Post by bounddosster »

I kind of have a similar but double dilemma. To start with I don't really think of myself as a crossdresser. I have in the past done it just really for the sake of doing something that is considered kinky and it was fun and I'm quite attracted to the idea especially if done in a domineering or predicament way. But I resist doing it, I don't really know why, perhaps I'm afraid I'd like it too much and that it would add another kink to my normally kink overloaded life.

So I guess I'm in a kind of mental purge. I have actually collected some clothes. This came about when my wife was offered several bags full of clothes.
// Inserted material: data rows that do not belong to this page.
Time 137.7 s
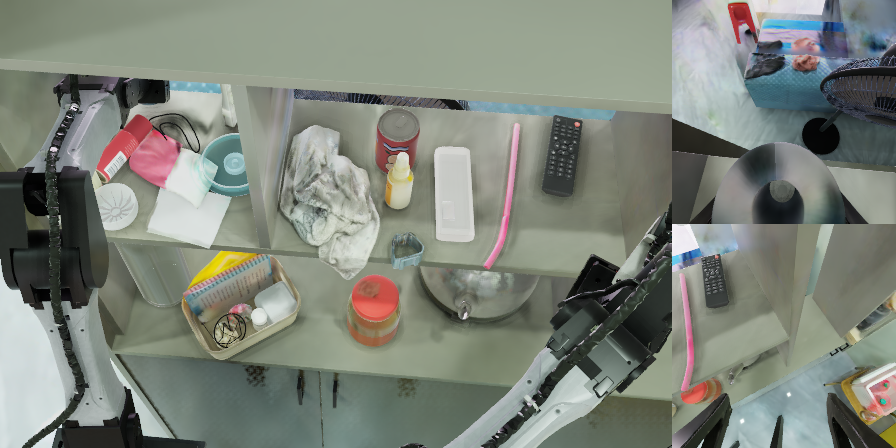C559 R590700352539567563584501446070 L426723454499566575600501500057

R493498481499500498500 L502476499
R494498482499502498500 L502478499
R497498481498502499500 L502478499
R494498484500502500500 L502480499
Some she kept but the others were to go for rags in the workshop and I noticed several items would fit me and I took the time to sort them into a separate bag and keep them in the workshop so they are ready to wear if I wanted, they might have been there for two years now and never worn. There is even a sort of maid's uniform still kicking about the house somewhere. So so far the mental purge has been winning which is surprising as my self-discipline and willpower are usually lacking. Perhaps it is down to recent events in my life that have helped me resist. I do go through periods of thinking I should rip the clothes up and add them to the rag box but I never do.

I often read of crossdressing adventures and I'm really drawn to them, well when in normal health I am, but I never go that extra step and dress. I really don't know why? Perhaps I should break my mental purge and go for it sometime.
That's my excuse and I'm sticking to it.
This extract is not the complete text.